What are vaccines and are they really necessary? The importance of vaccination has been a source of endless debate among medical professionals, parents, and activists.
Vaccines are medical products developed by pharmaceutical companies. The purpose of vaccines is to promote immunity and gain protection against infectious and life-threatening diseases. Contrary to what some may think, civilizations have been practicing immunization for hundreds of years. Variolation, a crude method of immunization, was used in parts of Asia centuries ago. Buddhist monks, on the other hand, would boost their immunity to snakebites by drinking snake venom. In 1796, Edward Jenner inoculated a 13-year old boy with cowpox virus to stimulate immunity to the smallpox virus that was prevalent at that time. The BCG (Bacillus-Calmette-Guerin) vaccine is a bacterial vaccine that was developed by Albert Calmette and Camille Guérin from 1908 to 1921. It is typically administered to infants and children to protect them from tuberculosis, though some parents have reservations about vaccinating younger kids nowadays.
Immunization not only boosts a person’s immunity against bacteria, viruses, and parasites, it can also help eradicate diseases and infections for good. For example, smallpox was eliminated in the U.S. in 1972, and in the following years, smallpox was the first disease to be eradicated worldwide.
Are Vaccines Safe?
To be released in the market, vaccines have to be proven safe and effective by undergoing years of clinical testing. However, vaccines may also have side effects since these are medical products created through scientific research. It is vital for a healthcare practitioner to fully explain the possible negative reactions that an individual can experience when immunized with a certain vaccine. Vaccination is essential in preventing the spread of dangerous diseases, but vaccine safety is also very important. Knowing the possible adverse effects and reactions brought about by vaccines will help you understand the remedial action you should take in case you experience something out of the ordinary.

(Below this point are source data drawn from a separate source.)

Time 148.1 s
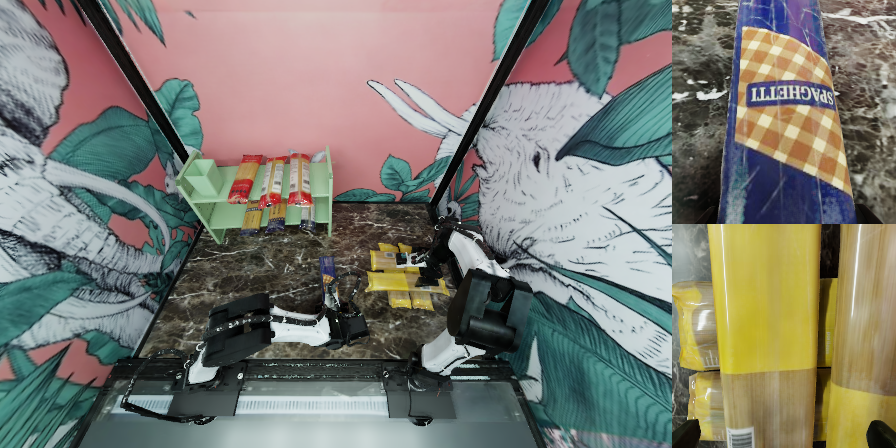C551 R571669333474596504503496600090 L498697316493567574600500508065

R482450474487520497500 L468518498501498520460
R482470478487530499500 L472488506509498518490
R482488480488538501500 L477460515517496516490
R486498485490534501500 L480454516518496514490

Possible Negative Reactions And Side Effects Of Vaccines
It is crucial to note that not everyone who receives a certain vaccine will experience an adverse side effect. Different people have different body chemistries that influence the likelihood of negative reactions to vaccines. Here are some of the most common adverse reactions that one can experience due to vaccines:
Is your arm tingling after flu shot? Guillain-Barré Syndrome or GBS is not a common disorder, but people who suffer from it experience vision problems, difficulty swallowing, and problems with coordination. Guillain-Barré Syndrome is not contagious, but medical professionals consider it an autoimmune disorder wherein the person’s immune system attacks the nervous system.

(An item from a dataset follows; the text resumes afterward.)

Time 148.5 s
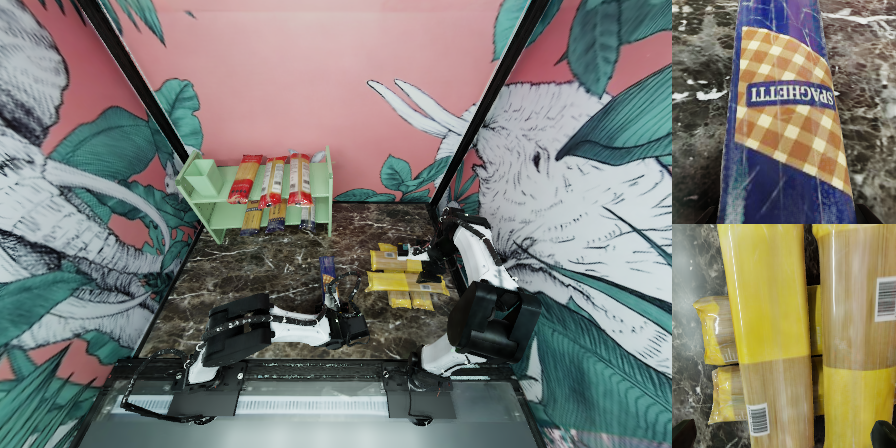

Studies suggest that a flu vaccine recipient has a higher risk of developing this neurological disorder. If you are worried about the danger of getting GBS but prefer to receive your yearly flu vaccine, it’s best to convey your concerns to your doctor. Should you have any reason to believe that the symptoms that you are experiencing is Guillain-Barré Syndrome, have yourself checked immediately to get the proper medical treatment.
Any drug or medication can produce a severe allergic reaction. Anaphylaxis is characterized by difficulty in breathing, as well as redness or itching of the skin. It can occur within a few minutes of administration, so it is best to wait at the place where the vaccine was administered for easier checking. The risk of developing anaphylaxis after immunization may be a rare occurrence, but it is still possible.
Vomiting And Diarrhea
It is possible to feel nauseous and experience stomach discomfort after vaccination. Receiving Rotavirus, for example, can cause diarrhea and vomiting for several days after injection. It is best to monitor those experiencing continuous vomiting and diarrhea to prevent the body from suffering immensely due to dehydration.

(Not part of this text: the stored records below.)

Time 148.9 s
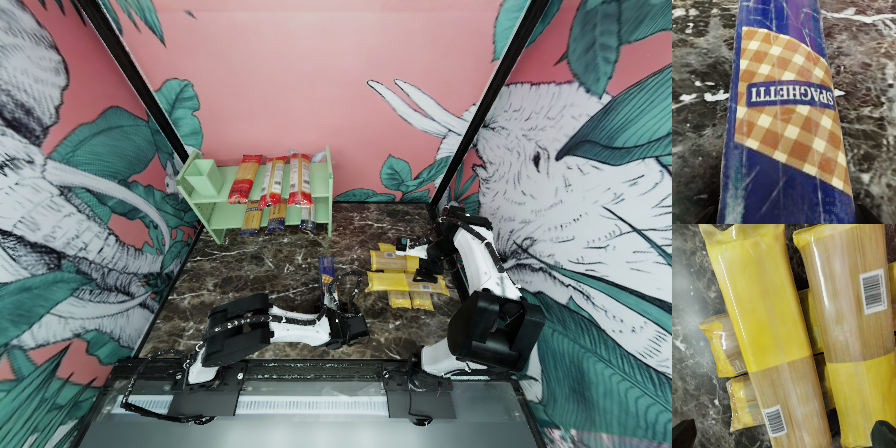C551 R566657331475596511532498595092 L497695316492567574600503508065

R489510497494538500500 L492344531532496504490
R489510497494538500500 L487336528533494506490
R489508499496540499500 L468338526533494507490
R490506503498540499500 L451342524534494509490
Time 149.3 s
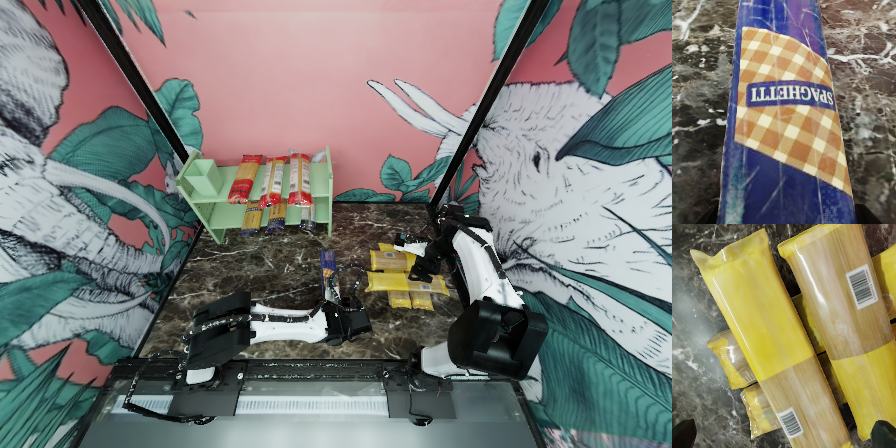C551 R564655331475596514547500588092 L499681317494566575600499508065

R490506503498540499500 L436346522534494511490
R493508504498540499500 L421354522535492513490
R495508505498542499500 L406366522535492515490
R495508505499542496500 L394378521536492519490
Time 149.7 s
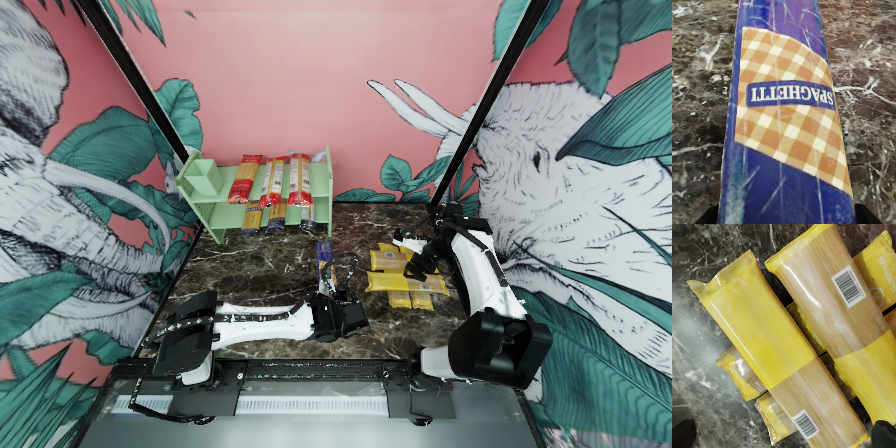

Some people may feel irritable a few hours after immunization – this is perfectly understandable since some vaccines cause mild headaches, muscle pains, drowsiness, and loss of appetite. These symptoms should fade in a period of 24 to 48 hours and usually don’t require any immediate medical assistance. However, if the symptoms last more than two days, it’s best to seek help from a medical professional.
Swelling And Discomfort
One of the common reactions that you may experience due to vaccines is swelling and redness over the affected area. This is considered a local reaction where there is noticeable discomfort, but it rarely lasts long. A low-grade fever may also accompany it. Your doctor may recommend placing a cold compress over the injection site to ease the swelling. Paracetamol can be taken if necessary, but aspirin should be avoided.
Although vaccines were designed to protect against infections and diseases, they can still cause adverse effects. Before scheduling yourself or your child for immunization, it would be best if you request for the vaccination information sheet that contains the typical and not-so-common negative reactions of the drug. Nerve damage caused by immunization, for instance, is not a trivial or simple matter. Serious negative side-effects should be reported to the relevant government agency in charge of vaccine safety after receiving the required medical treatment.